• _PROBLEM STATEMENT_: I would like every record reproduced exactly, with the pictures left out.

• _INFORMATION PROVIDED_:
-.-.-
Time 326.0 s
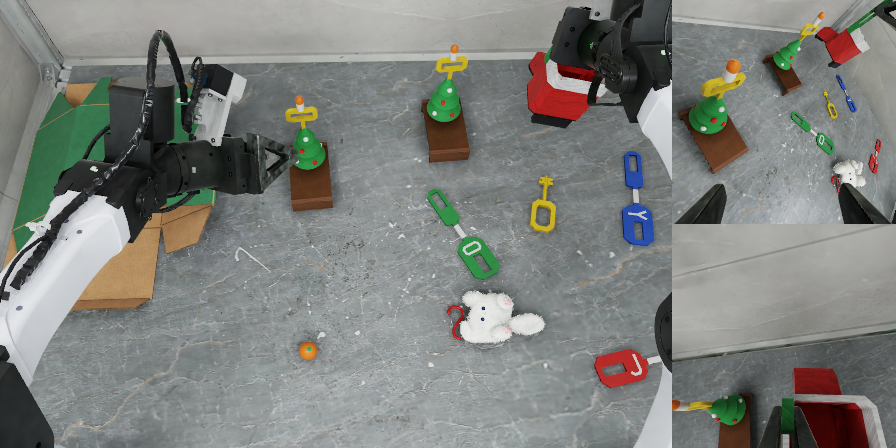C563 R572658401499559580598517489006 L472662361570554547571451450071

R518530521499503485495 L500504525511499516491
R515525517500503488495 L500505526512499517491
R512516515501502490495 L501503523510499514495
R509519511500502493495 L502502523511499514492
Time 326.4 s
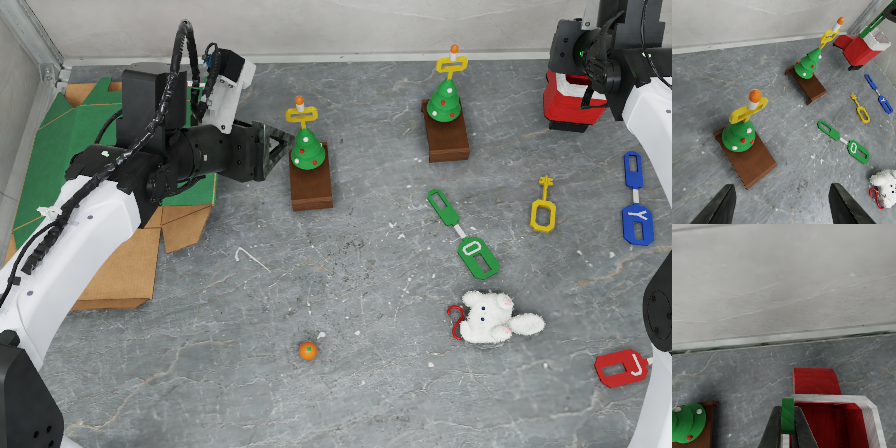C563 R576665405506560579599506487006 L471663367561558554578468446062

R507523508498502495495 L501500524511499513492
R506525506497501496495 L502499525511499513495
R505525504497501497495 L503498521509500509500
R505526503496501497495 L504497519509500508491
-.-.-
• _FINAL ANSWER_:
Time 326.0 s
C563 R572658401499559580598517489006 L472662361570554547571451450071

R518530521499503485495 L500504525511499516491
R515525517500503488495 L500505526512499517491
R512516515501502490495 L501503523510499514495
R509519511500502493495 L502502523511499514492
Time 326.4 s
C563 R576665405506560579599506487006 L471663367561558554578468446062

R507523508498502495495 L501500524511499513492
R506525506497501496495 L502499525511499513495
R505525504497501497495 L503498521509500509500
R505526503496501497495 L504497519509500508491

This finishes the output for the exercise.